DPM improves accuracy by 0.24%, reduces FLOPs by 0.07%, and decreases parameters by 0.03%.

Citation.

@misc{yang2024decaypruningmethodsmooth,
      title={Decay Pruning Method: Smooth Pruning With a Self-Rectifying Procedure}, 
      author={Minghao Yang and Linlin Gao and Pengyuan Li and Wenbo Li and Yihong Dong and Zhiying Cui},
      year={2024},
      eprint={2406.03879},
      archivePrefix={arXiv},
      primaryClass={cs.LG},
      url={https://arxiv.org/abs/2406.03879}, 
}

References.

[1] H. Li, A. Kadav, I. Durdanovic, H. Samet, and H. P. Graf, “Pruning filters for efficient convnets,” in Proc. Int. Conf. Learn. Represent., 2017.

[2] Y. Li, S. Gu, C. Mayer, L. V. Gool, and R. Timofte, “Group sparsity: The hinge between filter pruning and decomposition for network com-pression,” in Proc. IEEE Conf. Comput. Vis. Pattern Recog., 2020, pp. 8015–8024.

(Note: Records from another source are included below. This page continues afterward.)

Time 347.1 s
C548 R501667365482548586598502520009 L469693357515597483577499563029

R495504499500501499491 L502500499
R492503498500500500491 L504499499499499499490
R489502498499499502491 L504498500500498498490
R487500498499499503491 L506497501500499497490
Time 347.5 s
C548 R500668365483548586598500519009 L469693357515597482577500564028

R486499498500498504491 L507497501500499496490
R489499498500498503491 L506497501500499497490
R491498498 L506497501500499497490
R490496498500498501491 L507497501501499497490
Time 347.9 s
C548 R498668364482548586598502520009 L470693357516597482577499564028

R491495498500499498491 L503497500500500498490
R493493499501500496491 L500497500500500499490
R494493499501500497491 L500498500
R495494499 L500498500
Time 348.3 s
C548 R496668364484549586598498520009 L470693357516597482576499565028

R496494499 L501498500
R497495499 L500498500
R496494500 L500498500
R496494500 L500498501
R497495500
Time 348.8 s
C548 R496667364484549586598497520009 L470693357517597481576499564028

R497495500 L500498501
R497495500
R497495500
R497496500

[3] M. Kang and B. Han, “Operation-aware soft channel pruning using differentiable masks,” in Proc. Int. Conf. Mach. Learn., 2020, pp. 5122– 5131.

[4] T. Chen, L. Liang, T. Ding, Z. Zhu, and I. Zharkov, “Otov2: Automatic, generic, user-friendly,” in Proc. Int. Conf. Learn. Represent., 2023.

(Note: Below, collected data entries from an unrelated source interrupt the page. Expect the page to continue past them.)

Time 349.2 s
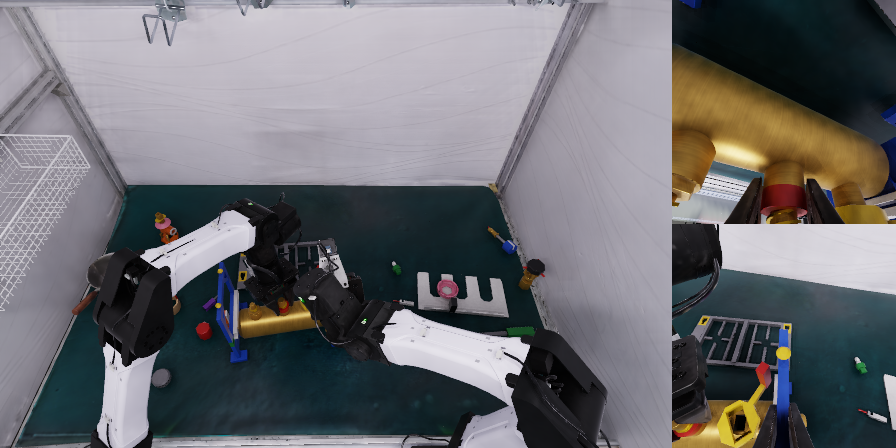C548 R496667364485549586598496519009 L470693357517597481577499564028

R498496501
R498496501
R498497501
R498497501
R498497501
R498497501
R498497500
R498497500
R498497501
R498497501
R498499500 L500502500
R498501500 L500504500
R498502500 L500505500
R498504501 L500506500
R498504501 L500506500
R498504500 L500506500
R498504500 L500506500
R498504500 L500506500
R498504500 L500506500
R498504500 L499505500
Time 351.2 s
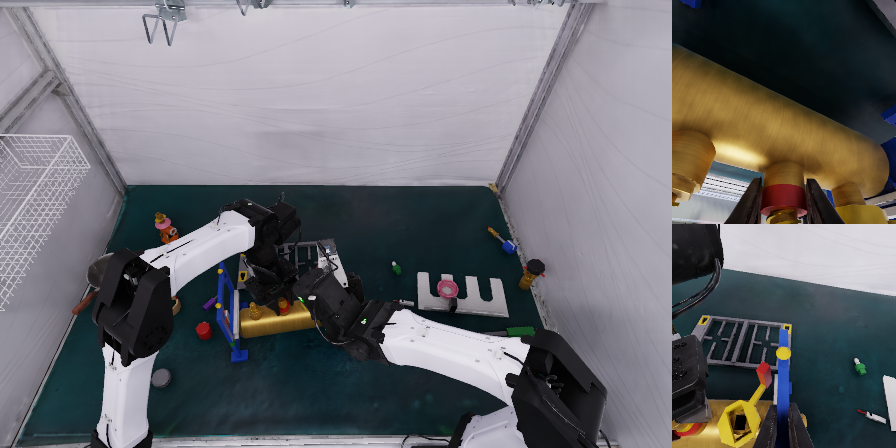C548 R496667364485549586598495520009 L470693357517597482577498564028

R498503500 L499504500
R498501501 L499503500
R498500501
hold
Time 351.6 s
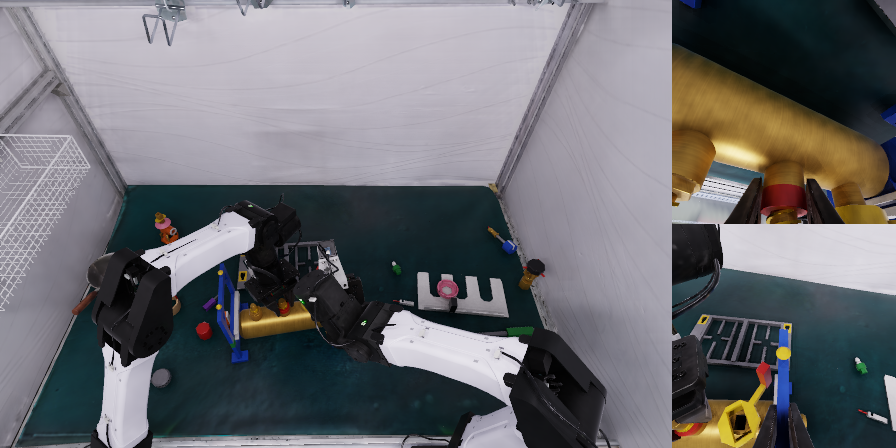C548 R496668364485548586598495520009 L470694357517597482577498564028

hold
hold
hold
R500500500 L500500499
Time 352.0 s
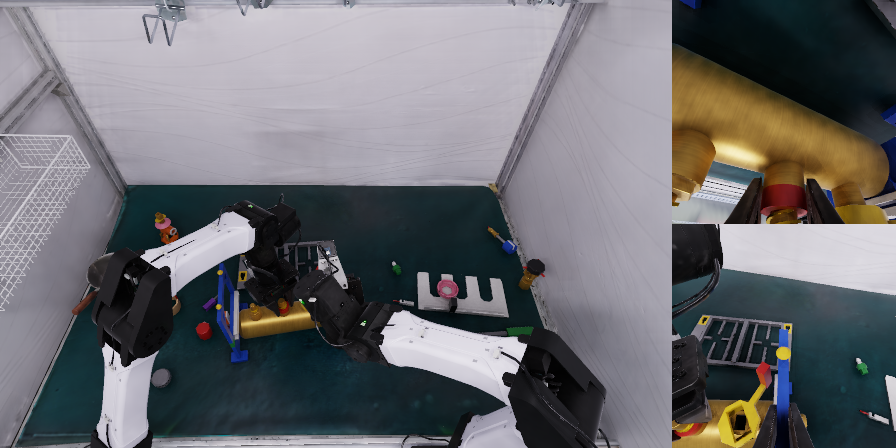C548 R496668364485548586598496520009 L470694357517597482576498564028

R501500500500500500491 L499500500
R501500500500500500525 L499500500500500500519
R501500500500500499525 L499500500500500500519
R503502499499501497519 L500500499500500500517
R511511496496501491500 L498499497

[5] X. Ding, T. Hao, J. Tan, J. Liu, J. Han, Y. Guo, and G. Ding, “Resrep: Lossless cnn pruning via decoupling remembering and forgetting,” in Proc. IEEE Int. Conf. Comput. Vis., 2020, pp. 4490–4500.

[6] S. Gao, Z. Zhang, Y. Zhang, F. Huang, and H. Huang, “Structural alignment for network pruning through partial regularization,” in Proc. IEEE Int. Conf. Comput. Vis., 2023, pp. 17 356–17 366.

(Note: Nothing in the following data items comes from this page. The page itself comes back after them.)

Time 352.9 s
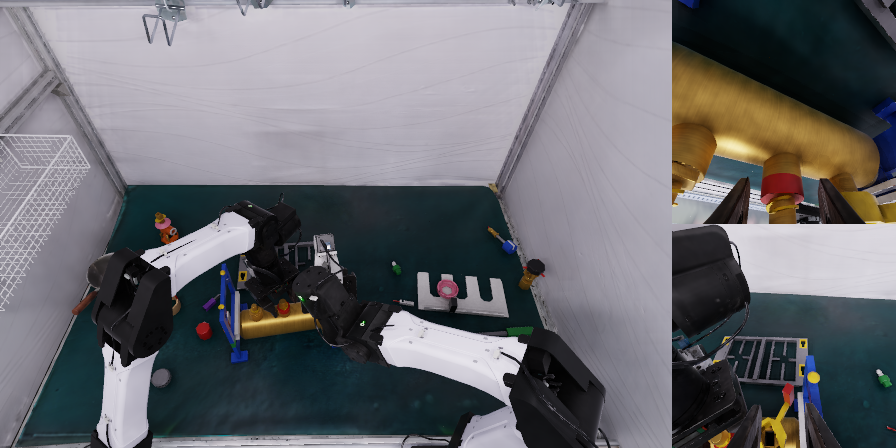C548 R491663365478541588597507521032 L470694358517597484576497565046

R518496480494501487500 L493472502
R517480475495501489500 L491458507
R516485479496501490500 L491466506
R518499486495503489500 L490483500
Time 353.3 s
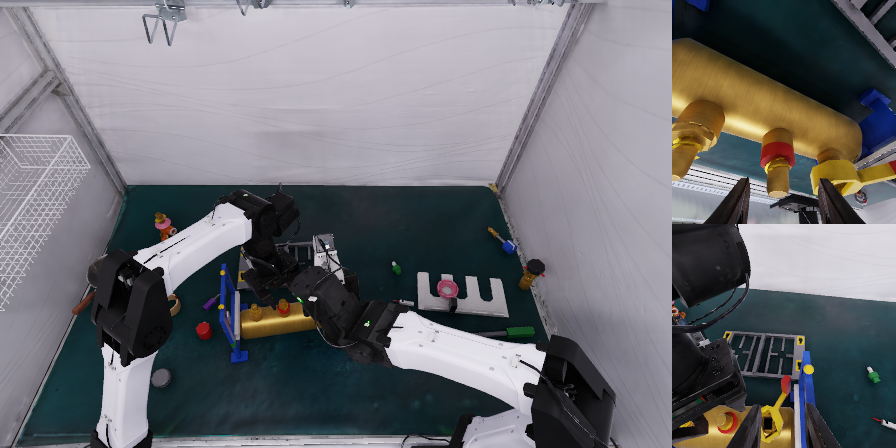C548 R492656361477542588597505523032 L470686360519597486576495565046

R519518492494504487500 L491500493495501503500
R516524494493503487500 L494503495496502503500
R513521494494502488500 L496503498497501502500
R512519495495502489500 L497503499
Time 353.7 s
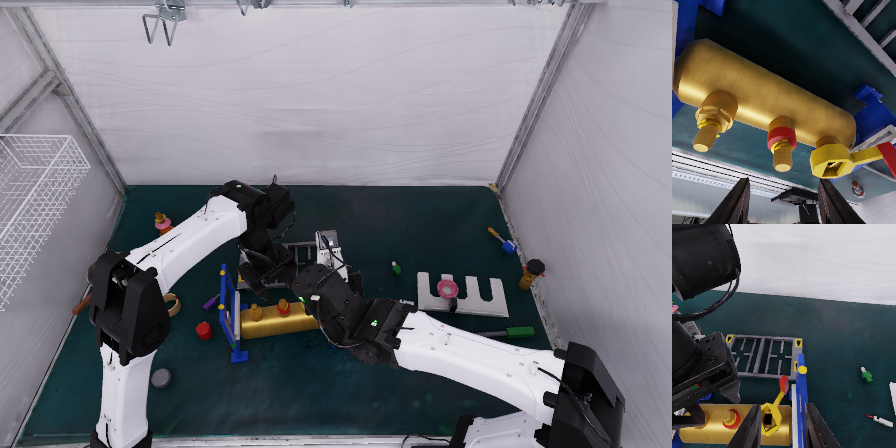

[7] S. Guo, L. Zhang, X. Zheng, Y. Wang, Y. Li, F. Chao, C. Wu, S. Zhang, and R. Ji, “Automatic network pruning via hilbert-schmidt independence criterion lasso under information bottleneck principle,” in Proc. IEEE Int. Conf. Comput. Vis., 2023, pp. 17 412–17 423.

[8] Y. He, G. Kang, X. Dong, Y. Fu, and Y. Yang, “Soft filter pruning for accelerating deep convolutional neural networks,” in Proc. Int. Joint Conf. Artif. Intell., 2018.

[9] Y. He, X. Dong, G. Kang, Y. Fu, C. Yan, and Y. Yang, “Asymptotic soft filter pruning for deep convolutional neural networks,” arXiv preprint arXiv:1808.07471, 2019.

[10] G. Fang, X. Ma, M. Song, M. B. Mi, and X. Wang, “Depgraph: Towards any structural pruning,” in Proc. IEEE Conf. Comput. Vis. Pattern Recog., 2023, pp. 16 091–16 101.

[11] Z. You, K. Yan, J. Ye, M. Ma, and P. Wang, “Gate decorator: Global filter pruning method for accelerating deep convolutional neural networks,” in Proc. Adv. Neural Inf. Process. Syst., 2019, pp. 2130–2141.